Indonesia, negara makmur dan subur tanahnya diikuti oleh kemakmuran dan kesuburan masalah yang dihadapinya. Masalah itu seakan terjadi secara kontinu, berlangsung begitu menarik, hingga menjadi santapan rutin pemirsa media cetak dan elektronik. Sungguh naas bagi bangsa ini,  beribu upaya telah dieksperimenkan untuk mengatasi  masalah yang kian menggunung tersebut. Wacana tinggal wacana, bencana semakin merana. Dongeng kemakmuran bangsa, cerita kebanggaan negara hanya menjadi konsep lama yang telah tertutup kabut masalah.

Harapan kemakmuran bangsa itu sebenarnya sempat terdengar begitu jelas ketika ribuan mahasiswa menembus jantung pemerintahan, menggulingkan sang diktator bangsa, dan menginjak gedung perjudian para kaum elit negara yang sering digunakan untuk menggaungkan kesejahteraan rakyat jelata demi taruhan tunai yang menghijaukan mata. Reformasi, itulah satu kata yang diteriakkan begitu jelas oleh superhero muda pada saat itu dengan begitu lantang dan dipenuhi dengan bara semangat. Namun, apakah sekarang kita sudah begitu makmur? Tentu tidak. Lalu, harapan kemakmuran mana yang dijanjikan untuk dinikmati segelintir masyarakat pinggiran?
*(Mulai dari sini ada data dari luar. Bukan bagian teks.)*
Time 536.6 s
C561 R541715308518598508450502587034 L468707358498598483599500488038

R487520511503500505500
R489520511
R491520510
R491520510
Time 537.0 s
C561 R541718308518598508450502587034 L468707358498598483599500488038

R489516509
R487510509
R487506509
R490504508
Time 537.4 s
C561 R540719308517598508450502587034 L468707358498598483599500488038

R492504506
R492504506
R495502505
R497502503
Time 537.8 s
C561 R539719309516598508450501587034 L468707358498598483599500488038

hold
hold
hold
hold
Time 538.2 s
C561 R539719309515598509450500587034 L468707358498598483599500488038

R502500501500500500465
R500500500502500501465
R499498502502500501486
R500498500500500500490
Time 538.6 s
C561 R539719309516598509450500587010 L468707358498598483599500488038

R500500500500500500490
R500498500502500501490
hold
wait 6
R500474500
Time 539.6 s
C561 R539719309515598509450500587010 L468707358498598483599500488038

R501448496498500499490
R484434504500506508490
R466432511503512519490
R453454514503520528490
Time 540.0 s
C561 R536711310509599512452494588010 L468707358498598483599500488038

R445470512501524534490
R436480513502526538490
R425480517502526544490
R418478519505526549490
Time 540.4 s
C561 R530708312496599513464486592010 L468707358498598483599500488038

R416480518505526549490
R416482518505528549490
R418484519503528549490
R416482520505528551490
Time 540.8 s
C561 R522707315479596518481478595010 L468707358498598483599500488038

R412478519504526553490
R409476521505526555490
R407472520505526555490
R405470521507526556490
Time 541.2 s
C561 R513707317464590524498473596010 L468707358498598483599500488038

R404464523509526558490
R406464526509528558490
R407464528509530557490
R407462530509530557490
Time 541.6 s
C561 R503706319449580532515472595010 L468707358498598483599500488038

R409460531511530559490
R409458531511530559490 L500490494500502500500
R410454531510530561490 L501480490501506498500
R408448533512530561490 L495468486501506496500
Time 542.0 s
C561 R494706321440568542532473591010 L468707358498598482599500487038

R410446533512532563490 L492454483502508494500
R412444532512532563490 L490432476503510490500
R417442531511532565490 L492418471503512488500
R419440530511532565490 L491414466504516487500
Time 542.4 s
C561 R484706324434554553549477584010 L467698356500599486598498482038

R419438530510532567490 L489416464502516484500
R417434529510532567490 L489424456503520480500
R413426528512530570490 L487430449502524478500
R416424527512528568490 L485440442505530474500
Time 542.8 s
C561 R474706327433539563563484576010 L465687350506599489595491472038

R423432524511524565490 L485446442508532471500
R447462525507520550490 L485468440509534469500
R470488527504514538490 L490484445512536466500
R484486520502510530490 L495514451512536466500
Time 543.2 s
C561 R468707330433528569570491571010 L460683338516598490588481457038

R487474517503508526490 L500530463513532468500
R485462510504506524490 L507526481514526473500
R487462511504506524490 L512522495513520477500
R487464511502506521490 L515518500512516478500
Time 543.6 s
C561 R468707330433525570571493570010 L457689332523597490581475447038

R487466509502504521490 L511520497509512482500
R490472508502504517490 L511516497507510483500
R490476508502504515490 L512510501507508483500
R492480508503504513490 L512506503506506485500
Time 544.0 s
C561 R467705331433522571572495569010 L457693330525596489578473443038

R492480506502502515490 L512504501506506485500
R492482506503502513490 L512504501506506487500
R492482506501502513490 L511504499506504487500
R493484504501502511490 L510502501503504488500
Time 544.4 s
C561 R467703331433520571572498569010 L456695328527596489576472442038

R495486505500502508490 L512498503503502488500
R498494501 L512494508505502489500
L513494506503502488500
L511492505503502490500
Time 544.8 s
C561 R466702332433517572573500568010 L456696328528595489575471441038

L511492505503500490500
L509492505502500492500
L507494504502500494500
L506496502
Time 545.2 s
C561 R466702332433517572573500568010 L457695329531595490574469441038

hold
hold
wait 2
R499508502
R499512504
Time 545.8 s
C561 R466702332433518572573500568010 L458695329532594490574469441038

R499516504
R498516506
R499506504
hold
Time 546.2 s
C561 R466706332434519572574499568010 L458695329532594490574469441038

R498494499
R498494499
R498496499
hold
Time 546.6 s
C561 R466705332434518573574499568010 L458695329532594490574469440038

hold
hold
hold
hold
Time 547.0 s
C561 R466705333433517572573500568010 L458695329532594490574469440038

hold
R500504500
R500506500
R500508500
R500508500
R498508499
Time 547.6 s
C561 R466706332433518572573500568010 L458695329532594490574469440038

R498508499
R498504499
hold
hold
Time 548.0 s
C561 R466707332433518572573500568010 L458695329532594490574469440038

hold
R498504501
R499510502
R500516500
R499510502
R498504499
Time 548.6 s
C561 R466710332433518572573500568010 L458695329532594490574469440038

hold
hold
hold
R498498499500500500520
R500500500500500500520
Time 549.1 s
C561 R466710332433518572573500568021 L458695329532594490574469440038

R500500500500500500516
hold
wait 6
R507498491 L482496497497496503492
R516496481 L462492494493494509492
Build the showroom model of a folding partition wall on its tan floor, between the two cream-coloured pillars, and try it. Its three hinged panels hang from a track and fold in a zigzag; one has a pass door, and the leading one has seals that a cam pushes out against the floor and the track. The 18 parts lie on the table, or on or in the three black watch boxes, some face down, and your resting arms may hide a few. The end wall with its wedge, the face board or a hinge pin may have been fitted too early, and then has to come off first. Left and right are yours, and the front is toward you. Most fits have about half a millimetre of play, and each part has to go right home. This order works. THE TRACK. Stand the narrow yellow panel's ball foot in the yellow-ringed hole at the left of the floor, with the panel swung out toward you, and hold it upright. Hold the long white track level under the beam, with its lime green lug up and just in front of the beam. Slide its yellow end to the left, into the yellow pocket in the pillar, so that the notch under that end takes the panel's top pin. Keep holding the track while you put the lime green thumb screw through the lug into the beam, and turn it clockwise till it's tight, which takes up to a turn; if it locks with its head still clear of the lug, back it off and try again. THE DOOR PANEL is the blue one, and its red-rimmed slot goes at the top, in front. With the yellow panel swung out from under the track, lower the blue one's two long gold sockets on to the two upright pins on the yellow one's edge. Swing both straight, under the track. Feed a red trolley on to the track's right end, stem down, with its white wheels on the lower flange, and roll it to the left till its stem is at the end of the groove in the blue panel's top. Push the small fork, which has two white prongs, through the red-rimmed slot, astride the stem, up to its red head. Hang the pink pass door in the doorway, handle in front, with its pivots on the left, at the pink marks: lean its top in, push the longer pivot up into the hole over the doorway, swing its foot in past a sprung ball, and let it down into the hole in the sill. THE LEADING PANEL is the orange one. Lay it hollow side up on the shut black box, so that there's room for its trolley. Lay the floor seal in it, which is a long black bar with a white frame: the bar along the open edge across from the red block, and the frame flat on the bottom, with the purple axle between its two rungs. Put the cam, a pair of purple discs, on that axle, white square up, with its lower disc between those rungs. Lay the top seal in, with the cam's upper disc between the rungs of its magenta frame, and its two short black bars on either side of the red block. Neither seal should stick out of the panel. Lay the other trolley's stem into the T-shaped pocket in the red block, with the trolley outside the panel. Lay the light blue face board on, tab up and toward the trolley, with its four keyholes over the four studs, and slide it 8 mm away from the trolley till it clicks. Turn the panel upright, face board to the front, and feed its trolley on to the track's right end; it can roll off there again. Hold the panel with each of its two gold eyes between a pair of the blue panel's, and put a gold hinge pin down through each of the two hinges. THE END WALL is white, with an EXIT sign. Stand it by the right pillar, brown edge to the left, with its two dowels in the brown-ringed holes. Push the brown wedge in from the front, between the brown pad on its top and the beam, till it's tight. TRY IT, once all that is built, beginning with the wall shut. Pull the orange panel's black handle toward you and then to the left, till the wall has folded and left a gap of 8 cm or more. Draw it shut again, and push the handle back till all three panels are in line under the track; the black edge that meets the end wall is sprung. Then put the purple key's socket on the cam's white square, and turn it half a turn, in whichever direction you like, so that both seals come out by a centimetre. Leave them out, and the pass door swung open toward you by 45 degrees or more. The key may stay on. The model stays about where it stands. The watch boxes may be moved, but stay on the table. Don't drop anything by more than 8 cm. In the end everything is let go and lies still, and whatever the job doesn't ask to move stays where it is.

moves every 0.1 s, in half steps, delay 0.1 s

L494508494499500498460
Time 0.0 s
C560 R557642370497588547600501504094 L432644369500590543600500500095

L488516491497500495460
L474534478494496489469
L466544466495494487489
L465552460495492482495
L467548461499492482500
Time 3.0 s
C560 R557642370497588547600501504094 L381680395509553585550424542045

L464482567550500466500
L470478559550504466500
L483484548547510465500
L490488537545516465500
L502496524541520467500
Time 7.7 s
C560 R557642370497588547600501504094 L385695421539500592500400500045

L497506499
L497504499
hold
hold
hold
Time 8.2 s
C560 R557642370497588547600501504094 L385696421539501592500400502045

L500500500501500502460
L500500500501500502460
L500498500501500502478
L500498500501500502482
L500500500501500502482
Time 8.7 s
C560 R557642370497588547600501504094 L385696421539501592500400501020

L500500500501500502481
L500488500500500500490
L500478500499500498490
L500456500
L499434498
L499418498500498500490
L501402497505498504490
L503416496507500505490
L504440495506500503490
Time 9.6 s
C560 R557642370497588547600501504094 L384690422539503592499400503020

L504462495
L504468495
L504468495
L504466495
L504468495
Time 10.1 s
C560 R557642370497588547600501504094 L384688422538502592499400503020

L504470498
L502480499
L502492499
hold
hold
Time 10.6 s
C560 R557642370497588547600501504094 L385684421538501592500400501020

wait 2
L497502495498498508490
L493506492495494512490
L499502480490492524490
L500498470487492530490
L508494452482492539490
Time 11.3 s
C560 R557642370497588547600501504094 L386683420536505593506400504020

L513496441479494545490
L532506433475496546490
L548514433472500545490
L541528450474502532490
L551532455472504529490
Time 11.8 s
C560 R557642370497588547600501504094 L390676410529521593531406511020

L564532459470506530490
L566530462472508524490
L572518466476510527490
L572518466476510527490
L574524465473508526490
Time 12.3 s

Jawabannya sangat jelas, lenyap tanpa bekas.

Melihat kesenjangan antara harapan dan realita, tentu menuai pertanyaan tentang tujuan para oposisi mutlak pemerintah menguapkan harapan besar itu ke permukaan. Tujuan dari mimpi itu pada hakikatnya adalah menciptakan keadilan dan ekonomi yang makmur bagi bangsa Indonesia melalui reformasi berbagai sektor, terutama sektor birokrasi, hukum, dan ekonomi. Sektor-sektor inilah yang paling sering mendapat sorotan tajam dari kaum pemerhati masyarakat. Betapa tidak, kasus demi kasus seiringan bersahut-sahutan menjadi top news media. Kalau bukan korupsi, tawuran, kenaikan harga barang, paling tidak reshuffle kabinet yang mencerminkan kegagalan singa reformasi melindungi bangsanya yang tertindas.

Pada awal kemunculan wacana reformasi, konsep dasar yang paling pertama diusungkan adalah penggulingan pemerintahan rezim Presiden Soeharto. Pada waktu itu, muncul tokoh-tokoh pembaharu yang bercuap-cuap akan membela rakyat dan mensejahterakan rakyat dengan menentang pemerintahan yang dianggap arogan tersebut. Nyawa sebagai taruhan, yang mati akan disebut ‘pahlawan’, yang selamat dan duduk di kekuasaan lambat laun akan berubah dan lupa komitmen awal perjuangan. Alhasil, tujuannya menggulingkan peradaban yang otoriter malah memunculkan peradaban yang kebablasan dengan segala pernak-pernik di dalamnya.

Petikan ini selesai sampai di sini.